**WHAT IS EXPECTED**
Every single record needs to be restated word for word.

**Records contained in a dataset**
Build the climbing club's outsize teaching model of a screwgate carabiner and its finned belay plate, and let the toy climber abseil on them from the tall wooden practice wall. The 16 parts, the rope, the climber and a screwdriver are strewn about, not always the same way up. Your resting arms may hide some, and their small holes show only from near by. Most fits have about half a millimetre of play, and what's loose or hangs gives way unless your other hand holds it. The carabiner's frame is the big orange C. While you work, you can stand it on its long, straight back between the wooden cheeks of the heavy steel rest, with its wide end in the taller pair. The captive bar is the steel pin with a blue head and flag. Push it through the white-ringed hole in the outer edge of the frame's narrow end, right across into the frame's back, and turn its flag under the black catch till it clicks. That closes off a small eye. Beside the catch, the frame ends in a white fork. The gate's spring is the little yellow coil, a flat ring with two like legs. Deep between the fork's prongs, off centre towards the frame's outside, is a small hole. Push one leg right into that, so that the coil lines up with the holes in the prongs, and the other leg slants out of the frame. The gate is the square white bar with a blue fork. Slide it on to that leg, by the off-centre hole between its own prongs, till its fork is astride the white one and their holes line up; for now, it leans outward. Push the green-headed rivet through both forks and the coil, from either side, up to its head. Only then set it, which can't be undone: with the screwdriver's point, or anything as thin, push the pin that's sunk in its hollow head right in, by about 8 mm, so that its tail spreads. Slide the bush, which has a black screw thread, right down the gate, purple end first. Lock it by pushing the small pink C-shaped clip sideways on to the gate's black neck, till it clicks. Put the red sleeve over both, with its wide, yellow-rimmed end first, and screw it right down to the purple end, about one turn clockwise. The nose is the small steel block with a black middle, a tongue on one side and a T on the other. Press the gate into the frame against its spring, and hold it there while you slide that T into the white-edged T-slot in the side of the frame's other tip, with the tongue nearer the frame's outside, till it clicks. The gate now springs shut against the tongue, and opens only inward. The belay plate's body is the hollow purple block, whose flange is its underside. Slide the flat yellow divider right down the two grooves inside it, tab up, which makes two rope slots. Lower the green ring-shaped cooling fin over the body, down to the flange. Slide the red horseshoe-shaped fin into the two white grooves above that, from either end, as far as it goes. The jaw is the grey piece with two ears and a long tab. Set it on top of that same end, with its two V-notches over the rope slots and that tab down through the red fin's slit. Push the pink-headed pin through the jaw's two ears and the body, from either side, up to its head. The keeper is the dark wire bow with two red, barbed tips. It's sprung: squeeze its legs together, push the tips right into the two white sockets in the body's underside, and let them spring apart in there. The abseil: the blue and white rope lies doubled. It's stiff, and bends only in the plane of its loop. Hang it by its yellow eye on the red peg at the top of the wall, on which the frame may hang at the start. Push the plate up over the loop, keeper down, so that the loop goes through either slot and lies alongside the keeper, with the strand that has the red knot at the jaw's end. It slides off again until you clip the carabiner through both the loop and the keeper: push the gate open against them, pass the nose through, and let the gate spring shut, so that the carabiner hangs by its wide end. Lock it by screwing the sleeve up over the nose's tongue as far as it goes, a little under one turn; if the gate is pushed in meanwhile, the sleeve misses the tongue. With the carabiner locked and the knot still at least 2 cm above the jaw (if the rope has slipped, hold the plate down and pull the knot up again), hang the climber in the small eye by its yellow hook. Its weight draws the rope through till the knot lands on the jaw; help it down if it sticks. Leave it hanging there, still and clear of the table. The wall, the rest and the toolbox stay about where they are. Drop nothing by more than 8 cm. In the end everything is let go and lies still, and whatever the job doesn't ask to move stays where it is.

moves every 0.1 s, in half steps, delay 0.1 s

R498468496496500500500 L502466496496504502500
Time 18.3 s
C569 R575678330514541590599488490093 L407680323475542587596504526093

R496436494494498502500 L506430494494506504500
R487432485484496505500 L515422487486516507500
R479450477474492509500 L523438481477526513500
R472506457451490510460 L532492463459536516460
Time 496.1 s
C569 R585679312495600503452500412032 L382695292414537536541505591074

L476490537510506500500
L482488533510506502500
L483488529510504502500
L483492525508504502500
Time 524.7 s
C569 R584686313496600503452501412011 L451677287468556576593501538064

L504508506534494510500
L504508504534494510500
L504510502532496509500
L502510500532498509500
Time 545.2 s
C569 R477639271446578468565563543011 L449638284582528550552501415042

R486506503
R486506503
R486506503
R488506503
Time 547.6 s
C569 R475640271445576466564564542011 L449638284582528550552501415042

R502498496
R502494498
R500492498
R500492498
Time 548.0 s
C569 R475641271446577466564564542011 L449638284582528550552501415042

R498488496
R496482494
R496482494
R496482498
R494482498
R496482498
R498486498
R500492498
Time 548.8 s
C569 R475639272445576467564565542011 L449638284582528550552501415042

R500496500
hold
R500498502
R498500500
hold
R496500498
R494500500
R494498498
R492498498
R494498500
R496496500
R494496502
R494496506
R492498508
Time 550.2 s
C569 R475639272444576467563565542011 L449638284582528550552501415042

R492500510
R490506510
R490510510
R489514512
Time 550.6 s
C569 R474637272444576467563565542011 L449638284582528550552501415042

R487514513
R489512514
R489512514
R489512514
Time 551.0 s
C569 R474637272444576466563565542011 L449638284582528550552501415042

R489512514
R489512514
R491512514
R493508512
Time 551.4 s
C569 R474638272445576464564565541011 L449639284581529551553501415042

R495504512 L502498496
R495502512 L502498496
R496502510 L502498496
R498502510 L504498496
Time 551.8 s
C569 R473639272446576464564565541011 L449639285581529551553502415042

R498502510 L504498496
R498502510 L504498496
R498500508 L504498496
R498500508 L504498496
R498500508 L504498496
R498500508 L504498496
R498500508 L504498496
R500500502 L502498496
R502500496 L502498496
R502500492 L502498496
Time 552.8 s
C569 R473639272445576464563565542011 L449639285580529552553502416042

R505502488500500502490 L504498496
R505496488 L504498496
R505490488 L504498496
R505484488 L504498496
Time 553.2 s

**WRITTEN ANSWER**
Build the climbing club's outsize teaching model of a screwgate carabiner and its finned belay plate, and let the toy climber abseil on them from the tall wooden practice wall. The 16 parts, the rope, the climber and a screwdriver are strewn about, not always the same way up. Your resting arms may hide some, and their small holes show only from near by. Most fits have about half a millimetre of play, and what's loose or hangs gives way unless your other hand holds it. The carabiner's frame is the big orange C. While you work, you can stand it on its long, straight back between the wooden cheeks of the heavy steel rest, with its wide end in the taller pair. The captive bar is the steel pin with a blue head and flag. Push it through the white-ringed hole in the outer edge of the frame's narrow end, right across into the frame's back, and turn its flag under the black catch till it clicks. That closes off a small eye. Beside the catch, the frame ends in a white fork. The gate's spring is the little yellow coil, a flat ring with two like legs. Deep between the fork's prongs, off centre towards the frame's outside, is a small hole. Push one leg right into that, so that the coil lines up with the holes in the prongs, and the other leg slants out of the frame. The gate is the square white bar with a blue fork. Slide it on to that leg, by the off-centre hole between its own prongs, till its fork is astride the white one and their holes line up; for now, it leans outward. Push the green-headed rivet through both forks and the coil, from either side, up to its head. Only then set it, which can't be undone: with the screwdriver's point, or anything as thin, push the pin that's sunk in its hollow head right in, by about 8 mm, so that its tail spreads. Slide the bush, which has a black screw thread, right down the gate, purple end first. Lock it by pushing the small pink C-shaped clip sideways on to the gate's black neck, till it clicks. Put the red sleeve over both, with its wide, yellow-rimmed end first, and screw it right down to the purple end, about one turn clockwise. The nose is the small steel block with a black middle, a tongue on one side and a T on the other. Press the gate into the frame against its spring, and hold it there while you slide that T into the white-edged T-slot in the side of the frame's other tip, with the tongue nearer the frame's outside, till it clicks. The gate now springs shut against the tongue, and opens only inward. The belay plate's body is the hollow purple block, whose flange is its underside. Slide the flat yellow divider right down the two grooves inside it, tab up, which makes two rope slots. Lower the green ring-shaped cooling fin over the body, down to the flange. Slide the red horseshoe-shaped fin into the two white grooves above that, from either end, as far as it goes. The jaw is the grey piece with two ears and a long tab. Set it on top of that same end, with its two V-notches over the rope slots and that tab down through the red fin's slit. Push the pink-headed pin through the jaw's two ears and the body, from either side, up to its head. The keeper is the dark wire bow with two red, barbed tips. It's sprung: squeeze its legs together, push the tips right into the two white sockets in the body's underside, and let them spring apart in there. The abseil: the blue and white rope lies doubled. It's stiff, and bends only in the plane of its loop. Hang it by its yellow eye on the red peg at the top of the wall, on which the frame may hang at the start. Push the plate up over the loop, keeper down, so that the loop goes through either slot and lies alongside the keeper, with the strand that has the red knot at the jaw's end. It slides off again until you clip the carabiner through both the loop and the keeper: push the gate open against them, pass the nose through, and let the gate spring shut, so that the carabiner hangs by its wide end. Lock it by screwing the sleeve up over the nose's tongue as far as it goes, a little under one turn; if the gate is pushed in meanwhile, the sleeve misses the tongue. With the carabiner locked and the knot still at least 2 cm above the jaw (if the rope has slipped, hold the plate down and pull the knot up again), hang the climber in the small eye by its yellow hook. Its weight draws the rope through till the knot lands on the jaw; help it down if it sticks. Leave it hanging there, still and clear of the table. The wall, the rest and the toolbox stay about where they are. Drop nothing by more than 8 cm. In the end everything is let go and lies still, and whatever the job doesn't ask to move stays where it is.

moves every 0.1 s, in half steps, delay 0.1 s

R498468496496500500500 L502466496496504502500
Time 18.3 s
C569 R575678330514541590599488490093 L407680323475542587596504526093

R496436494494498502500 L506430494494506504500
R487432485484496505500 L515422487486516507500
R479450477474492509500 L523438481477526513500
R472506457451490510460 L532492463459536516460
Time 496.1 s
C569 R585679312495600503452500412032 L382695292414537536541505591074

L476490537510506500500
L482488533510506502500
L483488529510504502500
L483492525508504502500
Time 524.7 s
C569 R584686313496600503452501412011 L451677287468556576593501538064

L504508506534494510500
L504508504534494510500
L504510502532496509500
L502510500532498509500
Time 545.2 s
C569 R477639271446578468565563543011 L449638284582528550552501415042

R486506503
R486506503
R486506503
R488506503
Time 547.6 s
C569 R475640271445576466564564542011 L449638284582528550552501415042

R502498496
R502494498
R500492498
R500492498
Time 548.0 s
C569 R475641271446577466564564542011 L449638284582528550552501415042

R498488496
R496482494
R496482494
R496482498
R494482498
R496482498
R498486498
R500492498
Time 548.8 s
C569 R475639272445576467564565542011 L449638284582528550552501415042

R500496500
hold
R500498502
R498500500
hold
R496500498
R494500500
R494498498
R492498498
R494498500
R496496500
R494496502
R494496506
R492498508
Time 550.2 s
C569 R475639272444576467563565542011 L449638284582528550552501415042

R492500510
R490506510
R490510510
R489514512
Time 550.6 s
C569 R474637272444576467563565542011 L449638284582528550552501415042

R487514513
R489512514
R489512514
R489512514
Time 551.0 s
C569 R474637272444576466563565542011 L449638284582528550552501415042

R489512514
R489512514
R491512514
R493508512
Time 551.4 s
C569 R474638272445576464564565541011 L449639284581529551553501415042

R495504512 L502498496
R495502512 L502498496
R496502510 L502498496
R498502510 L504498496
Time 551.8 s
C569 R473639272446576464564565541011 L449639285581529551553502415042

R498502510 L504498496
R498502510 L504498496
R498500508 L504498496
R498500508 L504498496
R498500508 L504498496
R498500508 L504498496
R498500508 L504498496
R500500502 L502498496
R502500496 L502498496
R502500492 L502498496
Time 552.8 s
C569 R473639272445576464563565542011 L449639285580529552553502416042

R505502488500500502490 L504498496
R505496488 L504498496
R505490488 L504498496
R505484488 L504498496
Time 553.2 s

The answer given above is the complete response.